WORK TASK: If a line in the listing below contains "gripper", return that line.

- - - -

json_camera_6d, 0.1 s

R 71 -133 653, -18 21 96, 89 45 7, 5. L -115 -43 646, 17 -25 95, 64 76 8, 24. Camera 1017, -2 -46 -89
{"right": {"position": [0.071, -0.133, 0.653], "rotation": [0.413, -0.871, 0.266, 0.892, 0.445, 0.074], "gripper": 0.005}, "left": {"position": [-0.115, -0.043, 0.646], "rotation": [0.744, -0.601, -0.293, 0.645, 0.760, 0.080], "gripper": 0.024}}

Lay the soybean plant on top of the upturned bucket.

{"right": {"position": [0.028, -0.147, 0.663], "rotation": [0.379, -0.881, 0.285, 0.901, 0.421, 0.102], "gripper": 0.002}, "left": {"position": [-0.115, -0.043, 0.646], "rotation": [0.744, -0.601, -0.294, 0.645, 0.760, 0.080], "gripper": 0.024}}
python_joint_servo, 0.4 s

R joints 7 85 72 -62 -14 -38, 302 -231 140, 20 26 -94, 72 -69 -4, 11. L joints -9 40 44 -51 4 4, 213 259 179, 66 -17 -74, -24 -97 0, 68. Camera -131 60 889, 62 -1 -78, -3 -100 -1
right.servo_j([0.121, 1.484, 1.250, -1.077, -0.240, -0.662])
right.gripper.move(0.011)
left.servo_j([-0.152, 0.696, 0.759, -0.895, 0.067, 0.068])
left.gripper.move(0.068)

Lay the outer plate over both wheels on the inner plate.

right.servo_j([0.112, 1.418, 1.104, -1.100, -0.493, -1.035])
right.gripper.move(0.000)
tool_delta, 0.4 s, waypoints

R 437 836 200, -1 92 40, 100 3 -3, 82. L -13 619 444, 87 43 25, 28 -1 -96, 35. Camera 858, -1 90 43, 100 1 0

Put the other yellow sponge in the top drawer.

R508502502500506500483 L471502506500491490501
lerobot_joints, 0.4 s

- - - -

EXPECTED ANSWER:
{"right": {"position": [0.071, -0.133, 0.653], "rotation": [0.413, -0.871, 0.266, 0.892, 0.445, 0.074], "gripper": 0.005}, "left": {"position": [-0.115, -0.043, 0.646], "rotation": [0.744, -0.601, -0.293, 0.645, 0.760, 0.080], "gripper": 0.024}}
{"right": {"position": [0.028, -0.147, 0.663], "rotation": [0.379, -0.881, 0.285, 0.901, 0.421, 0.102], "gripper": 0.002}, "left": {"position": [-0.115, -0.043, 0.646], "rotation": [0.744, -0.601, -0.294, 0.645, 0.760, 0.080], "gripper": 0.024}}
right.gripper.move(0.011)
left.gripper.move(0.068)
right.gripper.move(0.000)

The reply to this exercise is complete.